ACTION-PACKED SEXINESS

Oh dear. Well, there's no shortage of enemies in either game, but unless your definiton of 'action' is an extremely loose one, encompassing dull aerobatic manouevres and remote-control baddie-blasting, you're not really going to have your heather set on fire by either of these games. Still, of the two, MiG-29 seeems to have a bit of a more even balance of shooting things down/flying along doing nothing very much compared to F15's huge expanses of emptiness followed by frenzied bursts of activity.

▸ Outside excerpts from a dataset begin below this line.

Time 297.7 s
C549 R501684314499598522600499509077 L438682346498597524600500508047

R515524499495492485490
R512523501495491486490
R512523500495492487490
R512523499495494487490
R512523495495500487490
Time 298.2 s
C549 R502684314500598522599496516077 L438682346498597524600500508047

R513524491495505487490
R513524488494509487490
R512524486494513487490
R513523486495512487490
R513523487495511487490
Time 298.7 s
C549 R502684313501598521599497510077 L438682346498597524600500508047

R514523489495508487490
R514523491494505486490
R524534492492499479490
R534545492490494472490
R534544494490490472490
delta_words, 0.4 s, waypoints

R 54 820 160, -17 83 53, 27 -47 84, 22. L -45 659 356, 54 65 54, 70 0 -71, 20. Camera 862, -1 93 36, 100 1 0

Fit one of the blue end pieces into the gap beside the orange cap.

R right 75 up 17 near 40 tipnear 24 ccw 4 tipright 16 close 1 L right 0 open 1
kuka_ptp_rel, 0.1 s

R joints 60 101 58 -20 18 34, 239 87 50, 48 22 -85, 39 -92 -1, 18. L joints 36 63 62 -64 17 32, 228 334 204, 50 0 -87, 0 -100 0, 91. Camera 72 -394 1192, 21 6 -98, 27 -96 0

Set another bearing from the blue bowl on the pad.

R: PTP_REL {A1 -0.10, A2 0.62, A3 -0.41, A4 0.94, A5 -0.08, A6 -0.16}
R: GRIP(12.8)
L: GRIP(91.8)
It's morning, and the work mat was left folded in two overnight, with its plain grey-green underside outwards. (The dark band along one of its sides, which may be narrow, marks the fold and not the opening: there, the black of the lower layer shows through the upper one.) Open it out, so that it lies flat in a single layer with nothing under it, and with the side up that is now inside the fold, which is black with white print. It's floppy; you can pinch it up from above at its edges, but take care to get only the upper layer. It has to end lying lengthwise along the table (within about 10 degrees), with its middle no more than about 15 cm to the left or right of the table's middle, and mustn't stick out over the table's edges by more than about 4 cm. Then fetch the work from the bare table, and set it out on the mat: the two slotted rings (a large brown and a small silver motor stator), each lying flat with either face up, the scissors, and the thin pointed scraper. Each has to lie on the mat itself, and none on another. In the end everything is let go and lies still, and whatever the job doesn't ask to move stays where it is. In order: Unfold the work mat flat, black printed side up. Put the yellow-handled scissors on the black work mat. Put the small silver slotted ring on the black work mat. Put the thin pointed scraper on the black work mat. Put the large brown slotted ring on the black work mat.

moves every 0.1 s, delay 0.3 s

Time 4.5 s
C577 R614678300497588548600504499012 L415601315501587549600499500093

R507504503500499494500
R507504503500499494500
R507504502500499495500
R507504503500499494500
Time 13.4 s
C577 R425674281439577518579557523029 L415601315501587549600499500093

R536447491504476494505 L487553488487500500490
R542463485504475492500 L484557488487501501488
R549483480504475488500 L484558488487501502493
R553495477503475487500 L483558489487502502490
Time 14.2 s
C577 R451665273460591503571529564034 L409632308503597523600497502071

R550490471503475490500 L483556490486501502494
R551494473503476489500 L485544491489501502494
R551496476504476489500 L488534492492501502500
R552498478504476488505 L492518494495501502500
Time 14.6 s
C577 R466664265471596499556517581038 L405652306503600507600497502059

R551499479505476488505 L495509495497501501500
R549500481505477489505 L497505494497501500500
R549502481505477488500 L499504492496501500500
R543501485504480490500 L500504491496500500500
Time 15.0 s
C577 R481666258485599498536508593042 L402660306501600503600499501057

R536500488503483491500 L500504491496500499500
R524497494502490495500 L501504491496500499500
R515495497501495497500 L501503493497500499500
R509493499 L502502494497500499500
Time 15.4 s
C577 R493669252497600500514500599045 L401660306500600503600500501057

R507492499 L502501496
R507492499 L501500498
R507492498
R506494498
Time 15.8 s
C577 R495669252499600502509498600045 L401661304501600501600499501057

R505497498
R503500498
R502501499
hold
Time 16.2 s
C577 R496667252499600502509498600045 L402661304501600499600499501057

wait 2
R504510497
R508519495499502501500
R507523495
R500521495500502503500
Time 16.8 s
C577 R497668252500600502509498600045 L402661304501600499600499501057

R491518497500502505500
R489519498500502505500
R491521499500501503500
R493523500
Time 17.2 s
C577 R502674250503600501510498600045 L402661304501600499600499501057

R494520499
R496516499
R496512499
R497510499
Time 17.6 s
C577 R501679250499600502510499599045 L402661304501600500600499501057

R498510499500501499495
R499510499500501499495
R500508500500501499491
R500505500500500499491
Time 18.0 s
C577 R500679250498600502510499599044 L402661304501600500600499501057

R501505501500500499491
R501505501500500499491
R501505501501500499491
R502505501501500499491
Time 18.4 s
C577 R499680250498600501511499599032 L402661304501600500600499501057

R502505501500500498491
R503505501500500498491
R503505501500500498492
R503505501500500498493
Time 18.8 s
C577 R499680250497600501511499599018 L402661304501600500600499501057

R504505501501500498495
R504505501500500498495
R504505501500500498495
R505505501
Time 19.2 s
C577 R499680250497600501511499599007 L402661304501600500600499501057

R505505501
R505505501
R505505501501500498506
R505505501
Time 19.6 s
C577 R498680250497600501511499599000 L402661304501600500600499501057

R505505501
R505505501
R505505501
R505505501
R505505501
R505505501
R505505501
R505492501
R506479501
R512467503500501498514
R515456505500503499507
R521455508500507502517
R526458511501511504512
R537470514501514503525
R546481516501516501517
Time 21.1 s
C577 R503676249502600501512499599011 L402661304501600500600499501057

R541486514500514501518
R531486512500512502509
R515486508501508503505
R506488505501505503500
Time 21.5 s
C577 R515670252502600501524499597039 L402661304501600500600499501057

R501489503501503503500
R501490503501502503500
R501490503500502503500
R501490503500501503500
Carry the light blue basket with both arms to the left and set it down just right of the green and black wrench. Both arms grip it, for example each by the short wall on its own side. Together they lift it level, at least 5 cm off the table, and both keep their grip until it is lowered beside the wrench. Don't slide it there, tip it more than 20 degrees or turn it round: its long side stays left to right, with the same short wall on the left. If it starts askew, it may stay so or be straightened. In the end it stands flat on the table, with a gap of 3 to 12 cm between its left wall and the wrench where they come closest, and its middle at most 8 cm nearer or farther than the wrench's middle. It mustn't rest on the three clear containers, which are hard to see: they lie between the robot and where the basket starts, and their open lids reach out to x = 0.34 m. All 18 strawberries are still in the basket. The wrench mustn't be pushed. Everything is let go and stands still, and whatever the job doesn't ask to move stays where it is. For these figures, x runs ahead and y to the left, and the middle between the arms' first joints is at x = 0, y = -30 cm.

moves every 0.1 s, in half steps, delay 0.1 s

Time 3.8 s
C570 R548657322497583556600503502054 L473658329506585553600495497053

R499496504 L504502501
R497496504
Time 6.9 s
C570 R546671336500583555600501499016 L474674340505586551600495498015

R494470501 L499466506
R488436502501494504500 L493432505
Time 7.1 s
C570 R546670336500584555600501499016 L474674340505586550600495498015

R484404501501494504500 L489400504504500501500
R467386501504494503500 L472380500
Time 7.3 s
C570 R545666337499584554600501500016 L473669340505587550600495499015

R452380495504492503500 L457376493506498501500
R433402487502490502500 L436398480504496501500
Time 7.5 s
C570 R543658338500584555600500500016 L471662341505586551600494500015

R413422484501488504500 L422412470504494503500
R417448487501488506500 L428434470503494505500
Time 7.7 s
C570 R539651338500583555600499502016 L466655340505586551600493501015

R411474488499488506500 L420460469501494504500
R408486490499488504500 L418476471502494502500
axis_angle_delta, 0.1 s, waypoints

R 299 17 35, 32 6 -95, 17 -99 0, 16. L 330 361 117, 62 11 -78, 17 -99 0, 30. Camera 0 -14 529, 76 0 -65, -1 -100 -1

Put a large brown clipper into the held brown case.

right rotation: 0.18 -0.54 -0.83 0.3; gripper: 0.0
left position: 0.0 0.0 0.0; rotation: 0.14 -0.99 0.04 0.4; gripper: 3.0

MiG-29           F15         4

DROP-DEAD GORGEOUSNESS

Neither of these games are great lookers, it has to be said. Huge expanses of blue, green and yellow are mostly the order of the day, with the biggest visual thrills coming from mountains (read: pyramids dropped arbitrarily in the middle of the desert) and roads (read: long strips of grey with white bits up the middle). F15 actually comes out very slightly on top thanks to a bit more variety and some slightly more impressive ground targets to blow away with long-range missiles (ie you never actually get to see much of them, but it's nice to know they're there), but there really isn't very much in it at all.

MiG-29    3        F15         3.5

EASY-PEASY SEXY PLAYABILITY

Like the computer versions, F15 actually comes out slightly on top in this one. You can actually more or less get into it straight away (although you'll come crashing back out of the sky with humiliating swiftness), whereas until you've had a pretty good plough through the instruction manual the MiG-29 will be stuck to the tarmac like a tall man with vertigo. To be honest, though, neither of these games are for the player who finds John Madden Football a bit too complex to get their head round properly.

MiG-29    1        F15         3

NUMBER OF SEXY EXTERNAL VIEWPOINTS (if you know what I mean, eh lads?)

Well, MiG-29's got eight external viewpoints, whereas F15's got seven. And that's that.

MiG-29    8        F15         7

DEEP DOWN SEX APPEAL

In terms of depth, F15's a definite winner. Most of the time the MiG's missions mainly involve large amounts of dogfight frolics on your way to a target, but F15 does have a bit more to do in terms of different things to shoot down. Neither game is as complex as interesting as you might be hoping for.

MiG-29    4        F15         5

LASTING SAUCINESS

MiG-29's problem was always that it got a bit floppy a bit quickly Ð with only five missions and a forbidding difficulty curve, lack of variety and frequent frustrating failure tend to put you off your, er, stroke a bit fairly early on. F15's definitely got a bit more stamina, but a repetitive streak means your interest will still sag pretty swiftly. Still, the very nature of both games means that you WILL be playing them for a bit longer than your average platformer, so a couple of extra marks there.

MiG-29    5        F15         6

THE VERDICT

MiG-29    26        F15         28.5

Statistics, eh? Who'd have 'em? Oh well, that's that sketch knackered.